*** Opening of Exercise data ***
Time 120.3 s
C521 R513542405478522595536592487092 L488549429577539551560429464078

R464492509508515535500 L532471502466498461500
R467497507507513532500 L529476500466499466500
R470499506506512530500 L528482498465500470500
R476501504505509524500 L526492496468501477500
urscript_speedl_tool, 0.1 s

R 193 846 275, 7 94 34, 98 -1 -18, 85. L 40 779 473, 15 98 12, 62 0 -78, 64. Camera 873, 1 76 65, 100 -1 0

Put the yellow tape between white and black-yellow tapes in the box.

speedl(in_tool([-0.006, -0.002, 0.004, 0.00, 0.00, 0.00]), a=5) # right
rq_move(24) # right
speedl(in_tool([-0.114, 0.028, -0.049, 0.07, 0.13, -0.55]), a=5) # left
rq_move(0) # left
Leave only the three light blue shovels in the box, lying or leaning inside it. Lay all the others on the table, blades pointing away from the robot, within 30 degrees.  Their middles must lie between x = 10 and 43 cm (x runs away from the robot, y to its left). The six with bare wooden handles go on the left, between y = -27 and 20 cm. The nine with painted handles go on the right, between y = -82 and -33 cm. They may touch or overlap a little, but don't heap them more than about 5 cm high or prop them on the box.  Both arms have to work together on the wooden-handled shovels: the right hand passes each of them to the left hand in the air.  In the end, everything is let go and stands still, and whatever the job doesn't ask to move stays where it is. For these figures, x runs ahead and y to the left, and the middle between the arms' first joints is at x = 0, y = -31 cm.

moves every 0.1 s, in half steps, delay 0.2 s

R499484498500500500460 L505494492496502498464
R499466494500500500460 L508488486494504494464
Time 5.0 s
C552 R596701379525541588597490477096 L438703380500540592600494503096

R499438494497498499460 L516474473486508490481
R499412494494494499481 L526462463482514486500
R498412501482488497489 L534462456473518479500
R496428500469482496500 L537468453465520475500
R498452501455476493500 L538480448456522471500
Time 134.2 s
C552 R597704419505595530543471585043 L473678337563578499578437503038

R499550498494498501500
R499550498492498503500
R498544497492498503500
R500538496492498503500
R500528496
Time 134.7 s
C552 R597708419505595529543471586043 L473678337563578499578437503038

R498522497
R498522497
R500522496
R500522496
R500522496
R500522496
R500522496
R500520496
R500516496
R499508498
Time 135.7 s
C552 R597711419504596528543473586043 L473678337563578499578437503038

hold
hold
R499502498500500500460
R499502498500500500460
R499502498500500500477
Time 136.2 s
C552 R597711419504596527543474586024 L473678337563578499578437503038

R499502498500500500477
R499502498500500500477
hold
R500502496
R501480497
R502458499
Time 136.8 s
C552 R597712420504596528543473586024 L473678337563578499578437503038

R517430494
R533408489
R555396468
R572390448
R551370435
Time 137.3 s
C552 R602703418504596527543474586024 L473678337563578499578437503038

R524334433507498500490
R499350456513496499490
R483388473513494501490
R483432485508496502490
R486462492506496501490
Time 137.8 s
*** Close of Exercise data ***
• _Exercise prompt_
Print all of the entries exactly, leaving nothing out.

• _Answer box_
Time 120.3 s
C521 R513542405478522595536592487092 L488549429577539551560429464078

R464492509508515535500 L532471502466498461500
R467497507507513532500 L529476500466499466500
R470499506506512530500 L528482498465500470500
R476501504505509524500 L526492496468501477500
urscript_speedl_tool, 0.1 s

R 193 846 275, 7 94 34, 98 -1 -18, 85. L 40 779 473, 15 98 12, 62 0 -78, 64. Camera 873, 1 76 65, 100 -1 0

Put the yellow tape between white and black-yellow tapes in the box.

speedl(in_tool([-0.006, -0.002, 0.004, 0.00, 0.00, 0.00]), a=5) # right
rq_move(24) # right
speedl(in_tool([-0.114, 0.028, -0.049, 0.07, 0.13, -0.55]), a=5) # left
rq_move(0) # left
Leave only the three light blue shovels in the box, lying or leaning inside it. Lay all the others on the table, blades pointing away from the robot, within 30 degrees.  Their middles must lie between x = 10 and 43 cm (x runs away from the robot, y to its left). The six with bare wooden handles go on the left, between y = -27 and 20 cm. The nine with painted handles go on the right, between y = -82 and -33 cm. They may touch or overlap a little, but don't heap them more than about 5 cm high or prop them on the box.  Both arms have to work together on the wooden-handled shovels: the right hand passes each of them to the left hand in the air.  In the end, everything is let go and stands still, and whatever the job doesn't ask to move stays where it is. For these figures, x runs ahead and y to the left, and the middle between the arms' first joints is at x = 0, y = -31 cm.

moves every 0.1 s, in half steps, delay 0.2 s

R499484498500500500460 L505494492496502498464
R499466494500500500460 L508488486494504494464
Time 5.0 s
C552 R596701379525541588597490477096 L438703380500540592600494503096

R499438494497498499460 L516474473486508490481
R499412494494494499481 L526462463482514486500
R498412501482488497489 L534462456473518479500
R496428500469482496500 L537468453465520475500
R498452501455476493500 L538480448456522471500
Time 134.2 s
C552 R597704419505595530543471585043 L473678337563578499578437503038

R499550498494498501500
R499550498492498503500
R498544497492498503500
R500538496492498503500
R500528496
Time 134.7 s
C552 R597708419505595529543471586043 L473678337563578499578437503038

R498522497
R498522497
R500522496
R500522496
R500522496
R500522496
R500522496
R500520496
R500516496
R499508498
Time 135.7 s
C552 R597711419504596528543473586043 L473678337563578499578437503038

hold
hold
R499502498500500500460
R499502498500500500460
R499502498500500500477
Time 136.2 s
C552 R597711419504596527543474586024 L473678337563578499578437503038

R499502498500500500477
R499502498500500500477
hold
R500502496
R501480497
R502458499
Time 136.8 s
C552 R597712420504596528543473586024 L473678337563578499578437503038

R517430494
R533408489
R555396468
R572390448
R551370435
Time 137.3 s
C552 R602703418504596527543474586024 L473678337563578499578437503038

R524334433507498500490
R499350456513496499490
R483388473513494501490
R483432485508496502490
R486462492506496501490
Time 137.8 s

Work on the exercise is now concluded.